Sunday, May 9th, 2010

By 1975, Walt Disney Productions had given up any pretense that it was ever going to build Walt’s city of the future in Florida. The stirring images of Progress City had disappeared from their promotional materials, and by July of that year a Disney spokesman publicly stated that “the concept that was originally envisioned is no longer relevant.”1 Yet Disney executives still planned to go forward with an EPCOT project; after all, most of the concessions that Walt Disney World had obtained from the Florida government were predicated on the assumption that they were necessary for the EPCOT dream to become reality. Outside of the legislature, the public was clamoring for information on EPCOT. The vision of Walt’s futuristic city had been well-publicized in the run-up to Walt Disney World’s opening, and the people of Florida would not forget it easily. With this constant pressure from the outside, it was clear that despite Disney CEO Card Walker’s back-pedaling, EPCOT was not going to go away.

As the original EPCOT concept of an actual working city faded away, Disney slowly began to promote the narrative that the Walt Disney World property itself, with its innovative use of technology and new systems, was EPCOT made real. EPCOT was never meant to be an actual city, the story would go as the decades passed, but instead it was the set of values upon which the Florida property was modeled. In 1975, the memory of Walt’s EPCOT film with its soaring skyscrapers and swooping peoplemovers was still too fresh in the public consciousness for this story to have worked, and the company was fairly candid in its admissions that they were changing EPCOT into a form with which they were more comfortable – that of themed entertainment. Disney still planned on incorporating many of EPCOT’s ideas into its Florida property, but instead of permanent residents it would house and service a transient population of tourists and corporate personnel. The elements in and around Walt Disney World derived from the EPCOT philosophy would then be made accessible to the public through a series of themed attractions that would inform guests about the various EPCOT initiatives and allow them to experience the innovations firsthand.

How, exactly, Disney intended to do this remained vague until halfway through 1975. Prior to that point, Walker and others gave several clues as to what the Imagineers were working on, but it’s clear from reading contemporary reports in the press that the media and public tended to interpret Disney management’s vague clues to EPCOT’s future in the context of their expectations for an actual futuristic city. This is despite the fact that in 1974 Disney had revealed that EPCOT would now take the form of a series of “satellites”; these would be demonstration sites within and without Walt Disney World that would display or promote new technologies or ideas. The first of these satellites, Disney announced in 1974, would be The World Showcase. This separately-gated attraction was to be “the first major step in the evolution of EPCOT.”2

The turning point for EPCOT, though, was meant to occur in 1975. Disney had announced in its 1974 Annual Report that the new year would “mark the first period of concentrated planning and design for the “centers of activity” within EPCOT itself. Said Disney:

Wide ranging discussions will be held with representatives of world governments, leading businessmen, engineers, scientists and artists, for only through their cooperation will the Company be able to bring this immense concept to life

Card Walker reiterated this intent in February of 1975, telling the Christian Science Monitor that “this is not double-talk … It’s serious. We are really getting it off the ground.”3 EPCOT, said Walker, would address “what is the best method of solar energy … new types of crop rotation … the whole field of solid waste disposal.”

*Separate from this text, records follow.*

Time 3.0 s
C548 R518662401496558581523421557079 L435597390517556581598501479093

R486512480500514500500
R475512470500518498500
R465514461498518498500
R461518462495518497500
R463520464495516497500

But why 1975? According to Walker, the year would officially mark the end of Phase I of Walt Disney World’s development. The metric for this was the theoretical rides-per-hour capacity of the Magic Kingdom; with the addition of several new attractions the park had reached a theoretical capacity of 70,000 which matched that of Disneyland.4 It seems that the pre-determined endpoint of Phase I might have been a bit of a moving target; prior to Walt Disney World’s 1971 opening the company gave themselves five years to achieve an annual attendance of 10 million guests, at which point they would feel comfortable with proceeding with EPCOT. When the resort surpassed that attendance benchmark in its first year, a timetable recalibration was in order. According to Walker, the result was that the start of their EPCOT studies were announced two years ahead of schedule.5 By early 1975, Disney was working with General Electric, RCA, the National Science Foundation and the Jet Propulsion Labs to develop concepts for EPCOT. Said Walker, “We think we can do it, and if we can, it’ll be one of the most exciting things the company has ever done. It’s bigger than us, but because we’re us we might be able to get it done. We’re communicators; why not be able to communicate technology as well as entertainment?”

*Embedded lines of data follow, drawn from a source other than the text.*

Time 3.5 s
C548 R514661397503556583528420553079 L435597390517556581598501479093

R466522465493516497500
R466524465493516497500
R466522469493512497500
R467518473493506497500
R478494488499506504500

Disney made their intentions more clear on July 14th, 1975, when Walker and Disney Board Chairman Donn Tatum unveiled the company’s plans for EPCOT for the media and around 70 guests and visiting dignitaries6. It was a very different concept from what Walt had originally announced in the famous EPCOT film; as the headline in the Miami News put it, “Disney’s ‘City of Tomorrow’ will be built – without residents.” As Walker would later report, talking about their “dynamic and achievable” approach to EPCOT, “We believe that in order to attain Walt Disney’s goals for EPCOT, we must avoid building a huge, traditional “brick and mortar” community which might possibly become obsolete, in EPCOT terms, as soon as it is completed.”

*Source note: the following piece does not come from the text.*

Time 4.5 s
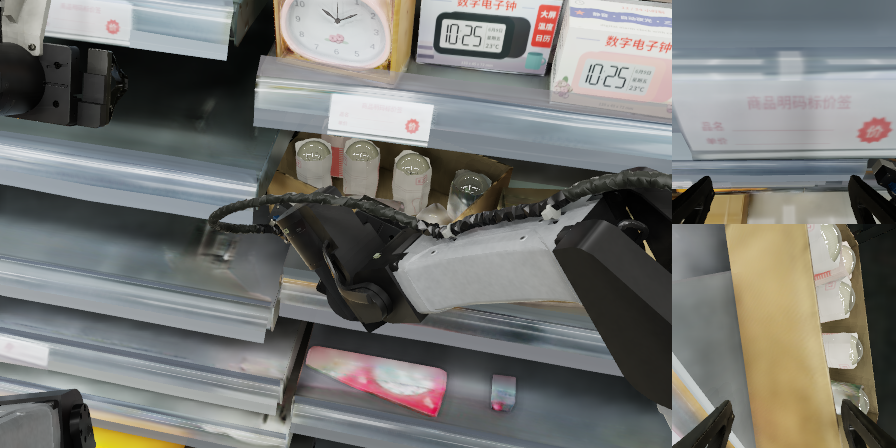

“We believe,” Walker continued, “we must develop a community system oriented to the communication of new ideas, rather than to serving the day-to-day needs of a limited number of permanent residents.”

“EPCOT’s purpose, therefore, will be to respond to the needs of people by providing a Disney-designed and Disney-managed forum where creative men and women of science, industry, universities, government and the arts – from around the world – can develop, demonstrate and communicate prototype concepts and new technologies, which can help mankind to achieve better ways of living.

A map of the various EPCOT sites from early 1976 shows the plan as announced in July of 1975

The plan which Walker announced in 1975 divided EPCOT’s various activities into three categories. EPCOT, which Walker hoped to complete by 19807, would consist of:

The EPCOT Institute, an independent organization which will provide the administrative structure necessary to facilitate participation in EPCOT and its “satellite” research activities by all interested parties. Its goal will be to guarantee that the maximum benefits from EPCOT-related research will flow to both the sponsors of EPCOT activities and the public, and to establish the technical credibility of projects undertaken through a series of expert advisory boards.

The company seems to have taken the scientific mission of EPCOT seriously; at the announcement of the project, Card Walker said that “EPCOT will be a ‘forum,’ where creative men and women of science, industry, government and the arts, from around the world, can present and demonstrate new concepts and systems … no one company, no one nation alone could accomplish the goal of EPCOT.”

Key to the development of EPCOT would be the participation of outside entities, and the EPCOT Institute would help facilitate this. To help publicize the new project and to coordinate the recruitment of outside participation, Disney announced that they had brought aboard two prominent new executives to act as the figureheads and public faces of the new EPCOT initiatives. L Gordon Cooper, scientist and celebrity astronaut due to his membership in the fabled Mercury 7, would lead the technological aspects of the project as Vice President of Research and Development for EPCOT. C. Langhorne Washburn, the Assistant Secretary of Commerce for Tourism, resigned his position in the Nixon administration to join Disney as the World Showcase Vice President. Washburn would coordinate the diplomatic efforts required to ensure international participation in the EPCOT project.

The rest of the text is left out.